Ultimately, implementing a robust auto-scaling strategy is not just a minor optimization—it's a foundational component for running an AVD environment that is both financially efficient and highly performant for your users.

What are the core principles of an effective AVD auto-scaling strategy?

An effective auto-scaling strategy is built on fundamental principles that balance cost control with a seamless user experience. Understanding these core concepts allows you to build a framework that is both efficient and reliable.

How do you align resource availability with user work patterns?

The most fundamental best practice is to ensure your AVD resources are only running when they are actually needed. This requires aligning your VM schedules with your organization's real-world work patterns.

  • Map to Business Hours: Your baseline schedule should ensure session hosts are active during primary work hours and powered off during nights and weekends.
  • Account for Global Workforces: For organizations spread across different regions, you need to apply different schedules based on each user group's local time zone.
  • Pre-Warm Capacity: Power on a percentage of your hosts 15-30 minutes before users start their day. This "pre-warming" ensures that the first users to log in have an instantly available desktop, preventing initial login delays.

Implementing granular, time-zone-aware schedules manually can be complex. Management platforms like Nerdio Manager for Enterprise allow you to create and apply these precise schedules through a simple interface, removing the need for custom scripting.

How do you balance cost savings with user experience?

Auto-scaling is a constant balancing act between two competing goals: minimizing cost and maximizing performance.
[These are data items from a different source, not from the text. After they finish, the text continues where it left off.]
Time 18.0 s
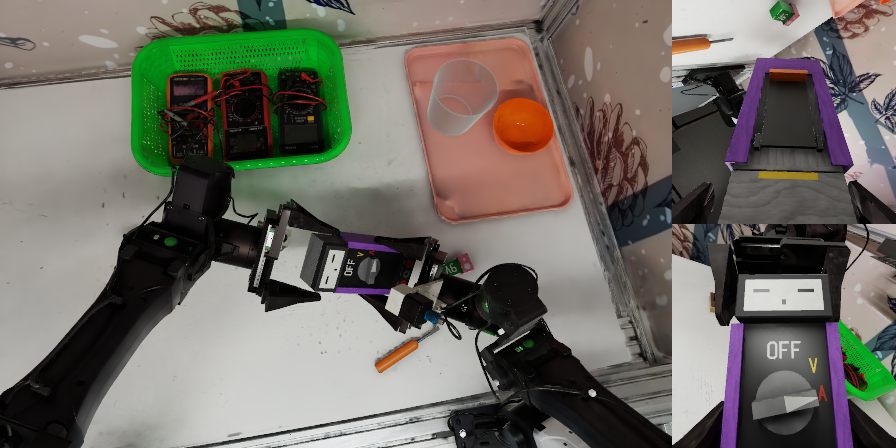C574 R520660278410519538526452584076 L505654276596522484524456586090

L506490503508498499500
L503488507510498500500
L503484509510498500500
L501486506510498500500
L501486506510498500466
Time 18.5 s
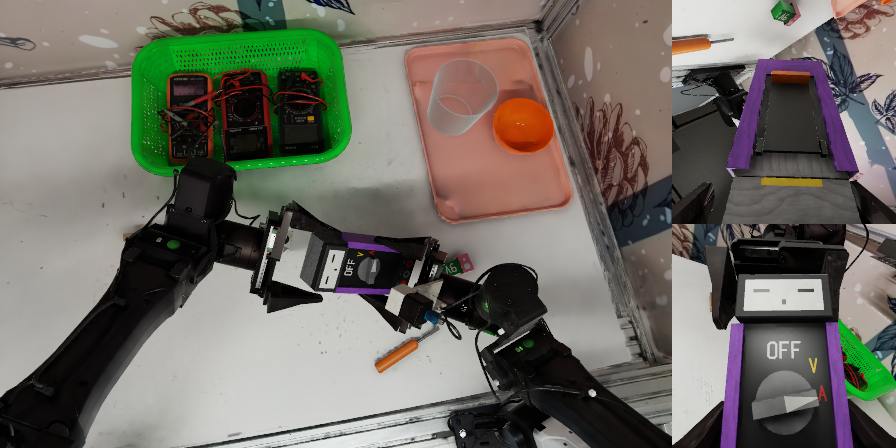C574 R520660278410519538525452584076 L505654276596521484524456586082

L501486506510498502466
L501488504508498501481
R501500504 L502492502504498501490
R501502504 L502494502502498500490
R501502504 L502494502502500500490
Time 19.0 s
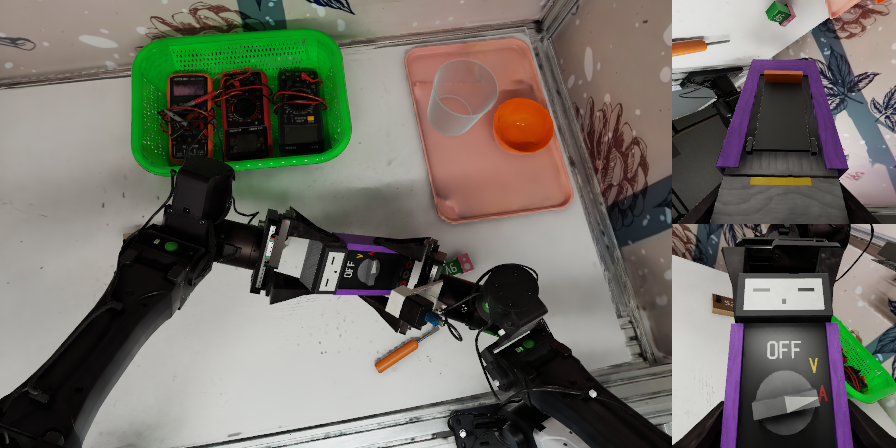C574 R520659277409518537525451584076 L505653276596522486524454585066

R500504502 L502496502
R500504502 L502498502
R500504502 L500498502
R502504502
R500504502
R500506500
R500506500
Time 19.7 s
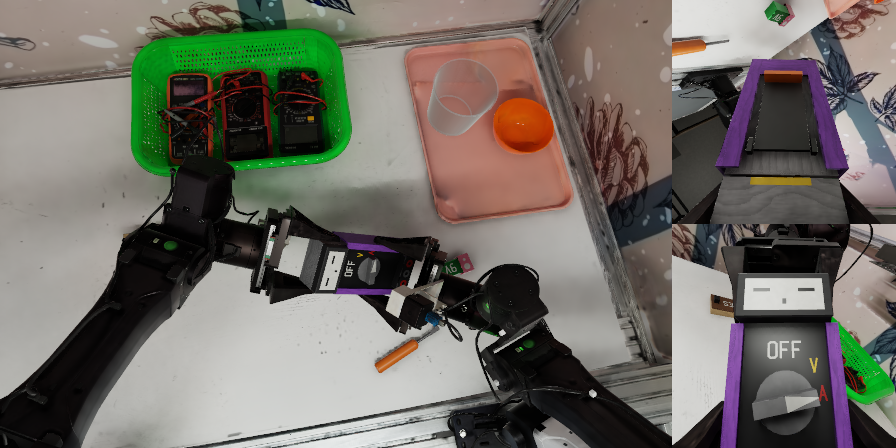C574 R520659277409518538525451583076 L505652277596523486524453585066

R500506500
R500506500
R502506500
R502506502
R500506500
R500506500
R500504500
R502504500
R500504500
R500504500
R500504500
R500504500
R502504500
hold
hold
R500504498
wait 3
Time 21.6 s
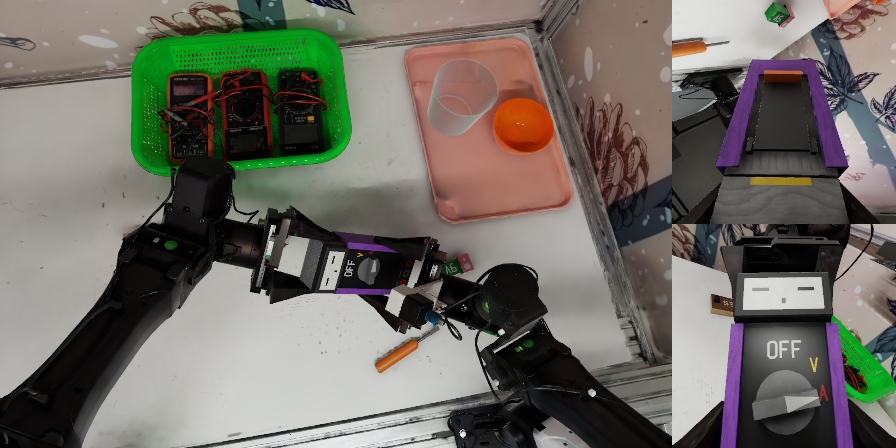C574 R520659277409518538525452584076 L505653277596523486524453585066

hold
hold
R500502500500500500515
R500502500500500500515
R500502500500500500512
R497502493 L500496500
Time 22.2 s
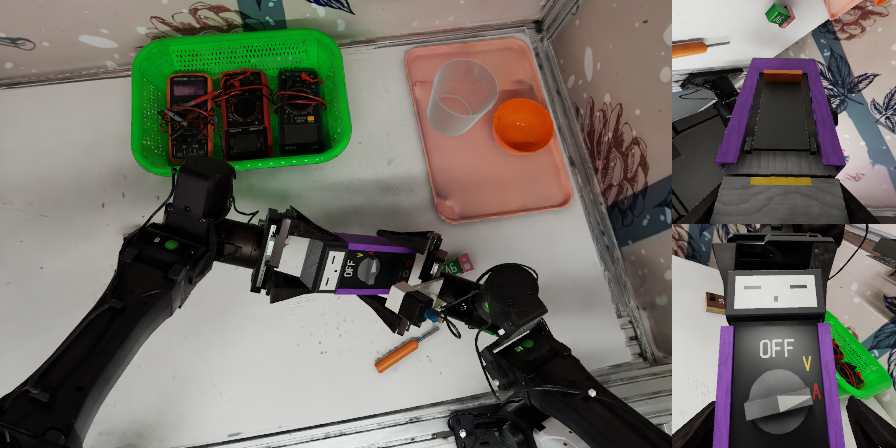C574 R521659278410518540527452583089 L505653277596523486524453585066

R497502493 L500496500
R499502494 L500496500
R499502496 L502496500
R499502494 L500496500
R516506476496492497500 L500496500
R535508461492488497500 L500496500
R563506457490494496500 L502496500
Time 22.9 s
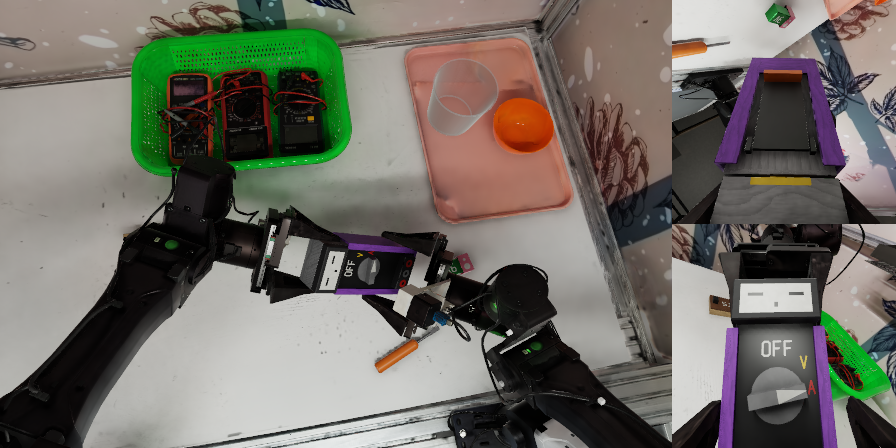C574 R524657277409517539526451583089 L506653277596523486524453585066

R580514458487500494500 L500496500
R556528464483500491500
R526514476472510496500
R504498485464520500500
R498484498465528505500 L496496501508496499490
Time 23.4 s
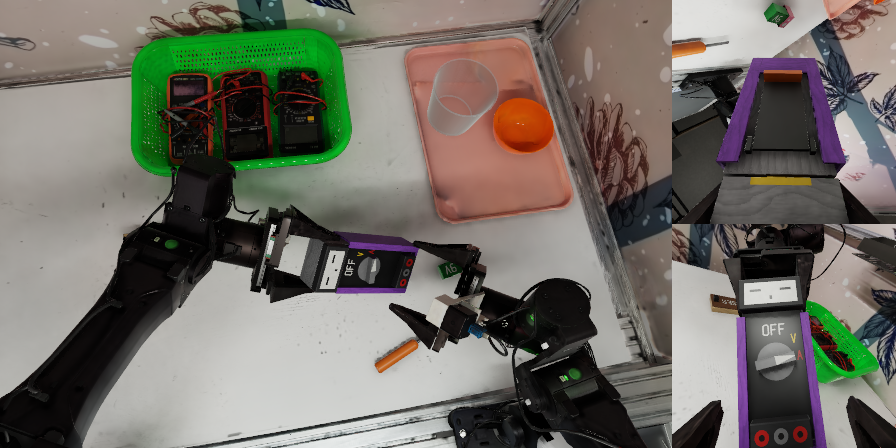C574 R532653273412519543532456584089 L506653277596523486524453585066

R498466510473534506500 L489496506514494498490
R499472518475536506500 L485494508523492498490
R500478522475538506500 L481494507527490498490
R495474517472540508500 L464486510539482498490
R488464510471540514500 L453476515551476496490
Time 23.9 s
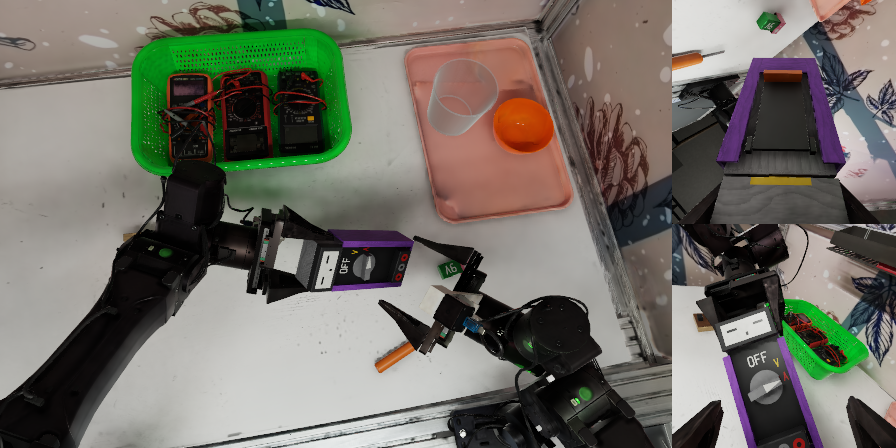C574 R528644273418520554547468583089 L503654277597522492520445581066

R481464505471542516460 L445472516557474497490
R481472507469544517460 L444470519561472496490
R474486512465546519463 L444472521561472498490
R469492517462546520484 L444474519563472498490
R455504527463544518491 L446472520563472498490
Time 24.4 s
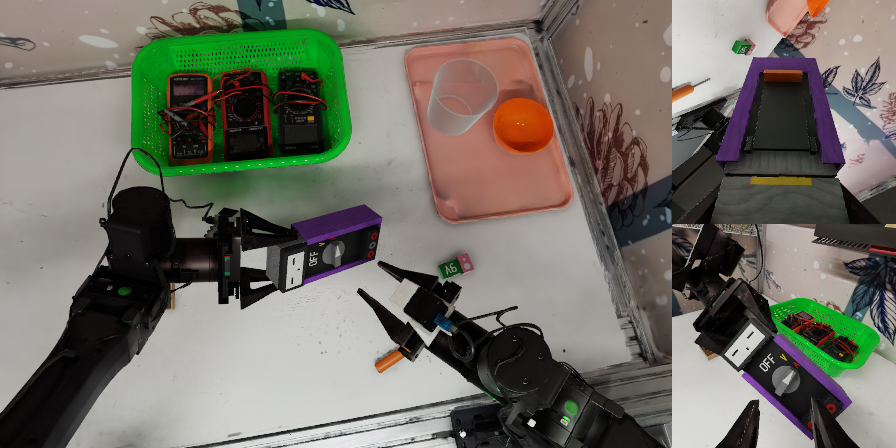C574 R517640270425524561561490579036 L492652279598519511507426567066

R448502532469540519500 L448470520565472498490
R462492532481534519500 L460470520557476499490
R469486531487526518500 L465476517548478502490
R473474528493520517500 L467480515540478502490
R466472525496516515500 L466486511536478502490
  • Cost Optimization: Every minute a VM is deallocated, you save money on Azure compute costs. An aggressive scaling strategy powers off VMs the instant they become idle.
  • User Experience: If a user logs in and no hosts are available, they face a long delay while a VM starts up. If active hosts are overloaded, in-session performance degrades for everyone.

An optimal strategy avoids extremes. It maintains a small buffer of available resources to absorb unexpected logins but aggressively scales in during periods of inactivity.

Why is proactive scaling superior to purely reactive scaling?

You can scale your environment based on different types of triggers, and the most effective strategies use a hybrid approach.

  • Reactive Scaling: This method reacts to real-time performance metrics. This reactive method provides resources on demand, a core cloud computing capability where computing power is provisioned in direct response to real-time workload requirements. For example, if average CPU usage across your hosts exceeds 80% for 10 minutes, a new host is powered on. This is useful for handling unexpected demand spikes but can be slow to respond.
  • Proactive (Schedule-Based) Scaling: This method powers hosts on and off at set times based on known work patterns. It is highly reliable and cost-effective for predictable workloads.

A best-practice strategy combines both. You use proactive schedules to build your baseline capacity for the day and then overlay reactive scaling to handle unexpected surges in demand. For example, platforms like Nerdio Manager for Enterprise use a hybrid engine that proactively prepares capacity for the workday and then reactively adds or removes hosts based on real-time session usage, giving you the best of both worlds.

What are the different auto-scaling methodologies for AVD?

Once you understand the principles, you must choose the right technical methods for scaling your hosts. These methodologies determine how your environment expands and contracts to handle user sessions.

What is the difference between breadth-first and depth-first scaling?

This refers to how new user sessions are distributed across the active hosts in your host pool.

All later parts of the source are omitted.